Audi R8 powróci w nowej formie. Za plecam nie znajdzie się już wolnossące V10, a zestaw baterii. Niemiecki supersamochód zostanie elektrykiem - a to oznacza rozwód z Lamborghini.

Przez wiele lat Audi R8 i Lamborghini Gallardo/Huracan były spokrewnionymi konstrukcjami. Auta te łączyło nie tylko podwozie, ale też część konstrukcji nadwozia, silnik i zawieszenie. Obydwa samochody oferowały jednak skrajnie inne emocje. O ile Audi przemawiało do fanów chłodnego i technicznego designu, o tyle Lamborghini miało w sobie dużo więcej charakteru. Teraz drogi tych aut po latach się rozejdą.

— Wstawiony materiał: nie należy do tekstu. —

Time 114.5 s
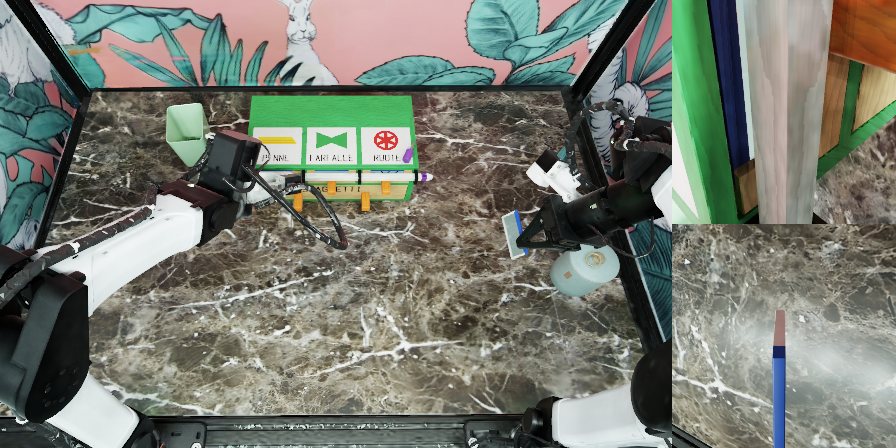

Audi R8 stanie się pełnoprawnym elektrykiem

Marka z Ingolstadt uznaje, że od elektryfikacji nie ma już odwrotu. Do tego Niemcy chcą pokazać się z najlepszej strony - możliwie najszybciej wprowadzając gamę samochodów na prąd.

Wisienką na torcie w tym towarzystwie ma być właśnie R8. To będzie typowy showcar - pokazujący potencjał technologii opracowywanej przez Audi. Nowa generacja tego auta ma wyróżniać się odważną stylistyką i fantastycznymi osiągami.

Audi R8 2024

Pamiętajcie, że grupa Volkswagena ma potężny atut w postaci Rimaca w swoich szeregach. Chorwacka firma tworzy jedne z najlepszych technologii do samochodów na prąd, a jej doświadczenie wykorzystywane jest w większym lub mniejszym stopniu przez wszystkie marki grupy.

A co stanie się z następcą Lamborghini Huracan?

Wszystko wskazuje na to, że Włosi nie odejdą jeszcze od silnika spalinowego. Pewne jest jednak to, że w tym samochodzie w większym lub mniejszym stopniu pojawi się elektryfikacja. Oznaczać to będzie znacznie wyższą moc i jeszcze lepsze osiągi. Trudno jednak powiedzieć, czy sercem auta pozostanie jednostka V10, czy też możemy liczyć na coś zupełnie innego.

Nikogo nie zdziwi też stworzenie dwóch wersji tego auta - z elektryczną na czele. Następca Huracana może wprowadzić do gamy włoskiej manufaktury elektryczny supersamochód, który "przekona do siebie" klientów.

Audi R8 2024

Pewne jest natomiast to, że Lamborghini także będzie produkować elektryki - i to już niebawem. Nowy plan marki zakłada pełną elektryfikację za osiem lat. Nim to jednak nastąpi zobaczymy kilka ciekawych aut z potężnymi jednostkami - w tym następcę Aventadora, wykorzystującego oczywiście konstrukcję V12. Będzie to całkowicie nowy silnik, opracowany od podstaw, a nie rozwijany na bazie konstrukcji z Aventadora.